Treibstoff, um Patient:innen zu transportieren
Kurz vor Weihnachten wurde die Projektregion von SolidarMed in Mosambik vom Zyklon Chido erfasst. Knapp eine halbe Million Menschen waren vom Wirbelsturm betroffen. Über 100 000 Häuser sind teilweise oder ganz zerstört, darunter 250 Schulen und 52 Gesundheitszentren. Als erste Massnahme hat SolidarMed Gesundheitseinrichtungen mit Treibstoff unterstützt, damit Patient:innen transportiert werden konnten.
Die Infrastruktur diverser Gesundheitseinrichtungen, in denen SolidarMed tätig ist, sind ebenfalls zum Teil schwer beschädigt. So auch die Behandlungsräume, in denen Pedro Pascoal normalerweise seine Therapie erhält. Der Sturm riss grosse Löcher in die Decken dieser Räume. Jetzt muss vor Ort improvisiert werden. Nach dem Beratungstermin müssen die Patient:innen einen anderen Raum in einem ganz anderen Teil des beschädigten Spitals aufsuchen, um die Medikamente zu erhalten. «Wer den Weg nicht findet und sich aus Angst vor Stigmatisierung nicht zu fragen traut, wo die HIV-Medikamente ausgeteilt werden, geht vielleicht ohne Medikamente nach Hause», befürchtet der 50-jährige vierfache Grossvater. Denn das Spitalpersonal ist total überlastet und fokussiert auf die Renovation statt auf kurzfristige Lösungen. Auch Cristóvão Momade hat seine Medikamente abgeholt. Wie Pedro Pascoal musste er die Anlaufstellen im lädierten Spital erst wieder finden. Doch der 31-Jährige hat es geschafft und ist froh, dass er die Medikamente und die Betreuung kostenlos im Gesundheitszentrum erhält.
Armut, Konflikte, Zyklone
Der Zugang zur Gesundheitsversorgung hängt nicht nur von finanziellen Möglichkeiten, geografischer Nähe oder qualifiziertem medizinischem Personal ab, sondern auch von einer funktionierenden Infrastruktur.
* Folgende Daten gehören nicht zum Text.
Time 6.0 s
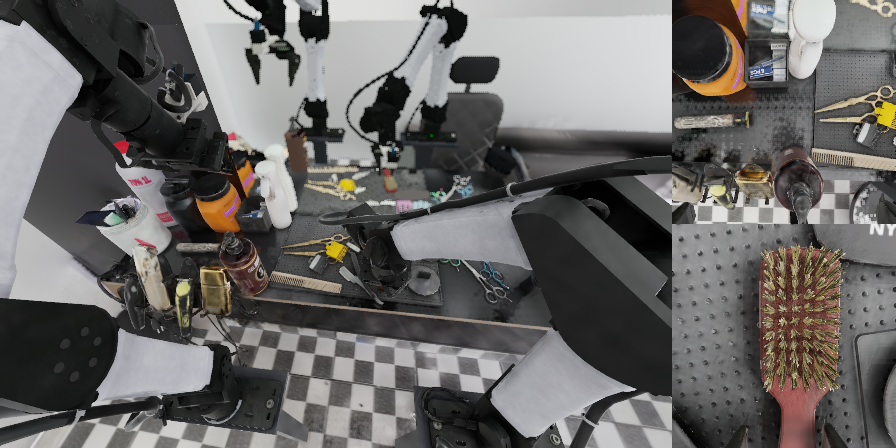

Deshalb investiert SolidarMed gezielt in den Ausbau und die Ausstattung von Gesundheitseinrichtungen – auch in Mosambik. Seit 29 Jahren engagiert sich SolidarMed in dem ostafrikanischen Land, das zu den ärmsten der Welt gehört.
Das Projektgebiet liegt im Norden des Landes, wo nicht nur die Armut das Gesundheitssystem belastet, sondern auch die Tausenden zusätzlichen Menschen, die aufgrund der anhaltenden Konflikte dorthin geflohen sind. Zusätzlich werden die über 728 000 Menschen im Projektgebiet durch Cholera-Ausbrüche oder die isolierte Lage der Dörfer herausgefordert. Wenn dann noch ein Zyklon wie Chido Menschen tötet oder verletzt, Strassen und Wege unpassierbar macht, die Felder zerstört und Infrastruktur wie Häuser oder die Stromversorgung kaputt macht, dann sind diese Menschen auf dringende Unterstützung angewiesen.

Aus Angst vor Stigmatisierung trauen sich einige nicht, nach dem Weg zum Provisorium zu fragen.
Pedro Pascoal, Patient
Fast jedes Projekt, das SolidarMed im Norden Mosambiks initiiert, beinhaltet auch einen Infrastrukturanteil. Wenn in Spitälern die Abfallentsorgung und die Hygieneprozesse nicht optimal ablaufen, können sich Patient:innen und das medizinische Personal mit Krankheiten anstecken, die sich deshalb schnell verbreiten. Spitalhygiene ist also sehr wichtig. Deshalb unterstützt SolidarMed laufend die Renovation von Gesundheitseinrichtungen und stellt spezifische Infrastruktur wie Verbrennungsöfen zur Infektionskontrolle bereit. In sechs Einrichtungen in der Provinz Cabo Delgado konnte das Abfallmanagement verbessert werden. Doch auch hier hat der Zyklon Schäden angerichtet. Im Spital in Chiúre wurde etwa der Sterilisationsraum verwüstet, sodass notfallmässig in der Spitalküche sterilisiert werden muss. Da dies für die Patient:innen und das medizinische Fachpersonal kritisch ist, gehört die Instandstellung des Sterilisationsraumes zu den Prioritäten von SolidarMed im Nachgang des Zyklons.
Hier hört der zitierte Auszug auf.